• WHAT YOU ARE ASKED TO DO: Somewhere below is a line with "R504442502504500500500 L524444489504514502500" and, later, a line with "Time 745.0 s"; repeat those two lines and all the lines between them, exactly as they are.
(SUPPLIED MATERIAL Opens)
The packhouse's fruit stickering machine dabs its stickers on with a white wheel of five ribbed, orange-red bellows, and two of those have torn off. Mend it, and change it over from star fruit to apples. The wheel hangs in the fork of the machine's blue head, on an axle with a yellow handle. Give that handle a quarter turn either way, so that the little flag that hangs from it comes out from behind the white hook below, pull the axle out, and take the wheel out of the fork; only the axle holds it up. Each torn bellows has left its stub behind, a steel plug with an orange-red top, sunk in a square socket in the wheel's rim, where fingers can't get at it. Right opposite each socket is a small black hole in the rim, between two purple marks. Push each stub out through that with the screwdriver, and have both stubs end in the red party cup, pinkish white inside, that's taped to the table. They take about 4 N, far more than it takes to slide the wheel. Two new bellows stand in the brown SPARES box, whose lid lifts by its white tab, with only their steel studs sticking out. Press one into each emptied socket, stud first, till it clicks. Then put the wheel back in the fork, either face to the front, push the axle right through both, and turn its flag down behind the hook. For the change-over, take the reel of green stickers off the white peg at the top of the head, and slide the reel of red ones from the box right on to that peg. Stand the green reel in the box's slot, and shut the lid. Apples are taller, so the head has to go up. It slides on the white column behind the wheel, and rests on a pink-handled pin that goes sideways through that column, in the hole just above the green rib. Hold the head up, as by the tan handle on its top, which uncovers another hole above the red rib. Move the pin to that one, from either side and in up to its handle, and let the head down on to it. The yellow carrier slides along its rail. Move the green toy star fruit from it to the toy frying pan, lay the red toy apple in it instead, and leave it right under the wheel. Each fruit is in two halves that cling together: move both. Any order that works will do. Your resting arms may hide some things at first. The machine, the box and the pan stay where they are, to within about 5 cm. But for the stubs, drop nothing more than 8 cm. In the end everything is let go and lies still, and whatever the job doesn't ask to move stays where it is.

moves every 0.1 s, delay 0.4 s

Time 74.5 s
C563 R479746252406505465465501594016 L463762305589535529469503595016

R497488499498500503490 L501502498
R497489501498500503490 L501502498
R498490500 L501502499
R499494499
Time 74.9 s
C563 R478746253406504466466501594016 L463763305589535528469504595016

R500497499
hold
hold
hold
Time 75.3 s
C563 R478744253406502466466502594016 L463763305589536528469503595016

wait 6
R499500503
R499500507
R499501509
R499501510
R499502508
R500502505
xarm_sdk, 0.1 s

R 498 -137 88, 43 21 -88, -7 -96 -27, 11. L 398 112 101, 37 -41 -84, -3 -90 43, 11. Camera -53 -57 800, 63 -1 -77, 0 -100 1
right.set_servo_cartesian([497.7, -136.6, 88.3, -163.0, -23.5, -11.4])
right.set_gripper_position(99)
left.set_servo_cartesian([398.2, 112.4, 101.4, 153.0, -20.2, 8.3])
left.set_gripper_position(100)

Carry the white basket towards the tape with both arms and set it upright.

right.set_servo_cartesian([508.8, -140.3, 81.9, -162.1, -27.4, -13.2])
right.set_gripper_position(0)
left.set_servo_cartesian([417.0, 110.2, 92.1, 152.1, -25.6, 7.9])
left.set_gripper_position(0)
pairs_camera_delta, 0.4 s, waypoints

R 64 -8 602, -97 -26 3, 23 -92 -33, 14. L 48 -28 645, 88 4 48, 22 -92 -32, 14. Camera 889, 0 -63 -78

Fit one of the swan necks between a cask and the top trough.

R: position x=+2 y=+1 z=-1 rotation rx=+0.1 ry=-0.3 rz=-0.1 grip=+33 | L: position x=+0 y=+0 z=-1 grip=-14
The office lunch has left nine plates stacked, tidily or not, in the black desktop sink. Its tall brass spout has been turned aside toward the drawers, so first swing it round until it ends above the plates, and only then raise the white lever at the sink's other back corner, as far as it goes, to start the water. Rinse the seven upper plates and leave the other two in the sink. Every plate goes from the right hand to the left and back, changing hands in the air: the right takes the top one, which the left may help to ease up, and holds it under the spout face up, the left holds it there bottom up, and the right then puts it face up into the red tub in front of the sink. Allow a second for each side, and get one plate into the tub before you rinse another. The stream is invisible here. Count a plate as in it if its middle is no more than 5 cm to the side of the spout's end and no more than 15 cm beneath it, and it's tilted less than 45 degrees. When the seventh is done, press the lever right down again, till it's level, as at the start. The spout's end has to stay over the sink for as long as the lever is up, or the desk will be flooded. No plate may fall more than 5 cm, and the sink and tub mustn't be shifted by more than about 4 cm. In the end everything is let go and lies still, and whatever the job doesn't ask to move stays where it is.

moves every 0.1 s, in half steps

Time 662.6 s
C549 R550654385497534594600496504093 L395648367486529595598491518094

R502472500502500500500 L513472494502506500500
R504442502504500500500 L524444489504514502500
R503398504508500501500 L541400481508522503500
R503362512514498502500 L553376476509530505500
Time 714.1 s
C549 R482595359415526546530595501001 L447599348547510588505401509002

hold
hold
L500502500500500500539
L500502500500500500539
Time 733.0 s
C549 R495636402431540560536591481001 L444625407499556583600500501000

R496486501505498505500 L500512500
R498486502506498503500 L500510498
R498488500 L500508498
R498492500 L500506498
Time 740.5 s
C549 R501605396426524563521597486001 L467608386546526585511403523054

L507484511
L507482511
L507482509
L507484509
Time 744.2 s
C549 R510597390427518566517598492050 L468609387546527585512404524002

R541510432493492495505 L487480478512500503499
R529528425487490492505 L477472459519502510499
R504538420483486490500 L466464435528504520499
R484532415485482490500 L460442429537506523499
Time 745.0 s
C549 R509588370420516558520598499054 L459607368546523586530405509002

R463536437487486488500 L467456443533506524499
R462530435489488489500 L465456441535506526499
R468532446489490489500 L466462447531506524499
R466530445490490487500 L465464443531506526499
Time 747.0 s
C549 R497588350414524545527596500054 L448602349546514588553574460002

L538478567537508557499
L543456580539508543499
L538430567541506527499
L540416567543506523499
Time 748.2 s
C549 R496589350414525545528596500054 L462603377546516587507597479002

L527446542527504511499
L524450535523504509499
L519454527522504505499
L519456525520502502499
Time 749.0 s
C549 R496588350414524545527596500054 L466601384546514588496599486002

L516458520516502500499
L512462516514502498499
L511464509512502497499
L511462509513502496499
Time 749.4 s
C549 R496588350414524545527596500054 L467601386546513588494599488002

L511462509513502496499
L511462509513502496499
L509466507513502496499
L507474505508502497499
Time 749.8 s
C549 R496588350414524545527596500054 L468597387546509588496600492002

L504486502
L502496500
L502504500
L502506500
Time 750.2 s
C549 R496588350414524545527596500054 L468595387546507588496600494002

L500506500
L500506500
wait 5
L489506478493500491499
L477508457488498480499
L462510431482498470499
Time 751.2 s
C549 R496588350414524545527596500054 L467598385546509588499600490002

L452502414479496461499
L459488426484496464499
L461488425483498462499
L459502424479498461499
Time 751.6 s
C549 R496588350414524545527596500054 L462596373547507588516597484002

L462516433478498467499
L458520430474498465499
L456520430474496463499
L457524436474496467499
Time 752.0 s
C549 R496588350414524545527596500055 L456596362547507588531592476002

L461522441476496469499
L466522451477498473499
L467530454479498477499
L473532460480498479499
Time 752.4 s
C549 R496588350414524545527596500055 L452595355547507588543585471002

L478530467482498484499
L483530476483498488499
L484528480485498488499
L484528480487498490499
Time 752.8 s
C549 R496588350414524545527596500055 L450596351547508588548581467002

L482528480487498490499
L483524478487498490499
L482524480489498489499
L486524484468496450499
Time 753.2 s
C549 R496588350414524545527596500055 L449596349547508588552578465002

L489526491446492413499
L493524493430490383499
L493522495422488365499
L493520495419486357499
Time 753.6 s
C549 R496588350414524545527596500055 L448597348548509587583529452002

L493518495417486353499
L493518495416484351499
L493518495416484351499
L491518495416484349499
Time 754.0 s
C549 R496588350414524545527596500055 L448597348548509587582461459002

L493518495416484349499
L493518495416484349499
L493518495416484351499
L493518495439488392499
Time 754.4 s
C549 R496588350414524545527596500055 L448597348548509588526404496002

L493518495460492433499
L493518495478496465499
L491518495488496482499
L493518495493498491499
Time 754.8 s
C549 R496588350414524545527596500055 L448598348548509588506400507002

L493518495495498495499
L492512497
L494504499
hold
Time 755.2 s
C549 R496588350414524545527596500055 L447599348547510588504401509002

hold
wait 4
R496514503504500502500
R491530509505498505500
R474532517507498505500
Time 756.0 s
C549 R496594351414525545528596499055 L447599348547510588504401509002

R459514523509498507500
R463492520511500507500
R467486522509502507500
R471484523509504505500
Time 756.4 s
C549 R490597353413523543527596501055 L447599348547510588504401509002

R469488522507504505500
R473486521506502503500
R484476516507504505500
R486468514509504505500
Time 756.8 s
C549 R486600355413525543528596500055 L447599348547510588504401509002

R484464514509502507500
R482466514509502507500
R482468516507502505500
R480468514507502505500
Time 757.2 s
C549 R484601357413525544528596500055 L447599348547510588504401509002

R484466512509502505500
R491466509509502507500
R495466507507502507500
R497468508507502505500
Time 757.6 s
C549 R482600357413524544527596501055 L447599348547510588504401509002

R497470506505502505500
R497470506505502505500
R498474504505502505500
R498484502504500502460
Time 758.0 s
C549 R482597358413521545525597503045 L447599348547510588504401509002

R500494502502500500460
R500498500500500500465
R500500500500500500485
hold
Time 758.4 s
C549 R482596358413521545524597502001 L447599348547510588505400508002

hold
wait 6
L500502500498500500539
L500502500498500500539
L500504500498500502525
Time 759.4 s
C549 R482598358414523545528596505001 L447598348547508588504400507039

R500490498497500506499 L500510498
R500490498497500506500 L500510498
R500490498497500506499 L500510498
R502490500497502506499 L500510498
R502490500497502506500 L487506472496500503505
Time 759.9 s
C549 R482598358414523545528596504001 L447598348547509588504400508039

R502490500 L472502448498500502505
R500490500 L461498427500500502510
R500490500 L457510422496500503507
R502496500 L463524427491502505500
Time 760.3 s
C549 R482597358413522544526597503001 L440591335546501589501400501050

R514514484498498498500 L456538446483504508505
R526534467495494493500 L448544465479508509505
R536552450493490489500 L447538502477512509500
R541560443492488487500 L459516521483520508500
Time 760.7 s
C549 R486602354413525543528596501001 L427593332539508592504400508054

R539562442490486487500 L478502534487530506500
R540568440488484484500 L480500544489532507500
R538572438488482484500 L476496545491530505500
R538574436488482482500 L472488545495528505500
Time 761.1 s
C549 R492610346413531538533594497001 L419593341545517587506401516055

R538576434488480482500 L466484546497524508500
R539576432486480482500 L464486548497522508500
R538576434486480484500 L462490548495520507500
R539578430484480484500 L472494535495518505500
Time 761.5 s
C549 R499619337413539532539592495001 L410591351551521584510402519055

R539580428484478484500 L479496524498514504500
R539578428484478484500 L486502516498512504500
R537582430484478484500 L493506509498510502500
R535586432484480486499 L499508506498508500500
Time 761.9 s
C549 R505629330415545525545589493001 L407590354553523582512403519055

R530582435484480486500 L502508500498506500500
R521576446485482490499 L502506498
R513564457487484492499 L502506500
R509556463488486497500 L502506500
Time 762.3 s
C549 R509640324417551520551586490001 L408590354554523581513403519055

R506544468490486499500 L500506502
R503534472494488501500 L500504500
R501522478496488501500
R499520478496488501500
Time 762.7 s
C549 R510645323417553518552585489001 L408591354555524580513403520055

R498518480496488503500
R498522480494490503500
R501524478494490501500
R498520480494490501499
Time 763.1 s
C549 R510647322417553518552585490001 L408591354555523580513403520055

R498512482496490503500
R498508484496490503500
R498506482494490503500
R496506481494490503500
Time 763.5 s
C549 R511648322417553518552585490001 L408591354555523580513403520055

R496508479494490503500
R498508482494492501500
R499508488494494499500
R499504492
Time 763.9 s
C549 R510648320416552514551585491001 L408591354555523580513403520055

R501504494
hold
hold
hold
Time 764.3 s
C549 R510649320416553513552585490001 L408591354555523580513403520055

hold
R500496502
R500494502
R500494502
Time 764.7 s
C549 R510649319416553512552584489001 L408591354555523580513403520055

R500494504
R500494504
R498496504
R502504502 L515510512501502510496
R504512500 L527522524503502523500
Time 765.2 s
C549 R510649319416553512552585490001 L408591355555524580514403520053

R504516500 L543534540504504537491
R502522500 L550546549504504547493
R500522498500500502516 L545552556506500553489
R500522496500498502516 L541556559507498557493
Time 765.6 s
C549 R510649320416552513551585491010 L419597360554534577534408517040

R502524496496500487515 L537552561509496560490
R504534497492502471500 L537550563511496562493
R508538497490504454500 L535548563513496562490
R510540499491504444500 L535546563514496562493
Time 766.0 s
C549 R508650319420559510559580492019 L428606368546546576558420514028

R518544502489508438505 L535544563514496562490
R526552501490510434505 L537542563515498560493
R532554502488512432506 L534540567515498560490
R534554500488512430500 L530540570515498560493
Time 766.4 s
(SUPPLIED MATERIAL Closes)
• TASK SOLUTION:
R504442502504500500500 L524444489504514502500
R503398504508500501500 L541400481508522503500
R503362512514498502500 L553376476509530505500
Time 714.1 s
C549 R482595359415526546530595501001 L447599348547510588505401509002

hold
hold
L500502500500500500539
L500502500500500500539
Time 733.0 s
C549 R495636402431540560536591481001 L444625407499556583600500501000

R496486501505498505500 L500512500
R498486502506498503500 L500510498
R498488500 L500508498
R498492500 L500506498
Time 740.5 s
C549 R501605396426524563521597486001 L467608386546526585511403523054

L507484511
L507482511
L507482509
L507484509
Time 744.2 s
C549 R510597390427518566517598492050 L468609387546527585512404524002

R541510432493492495505 L487480478512500503499
R529528425487490492505 L477472459519502510499
R504538420483486490500 L466464435528504520499
R484532415485482490500 L460442429537506523499
Time 745.0 s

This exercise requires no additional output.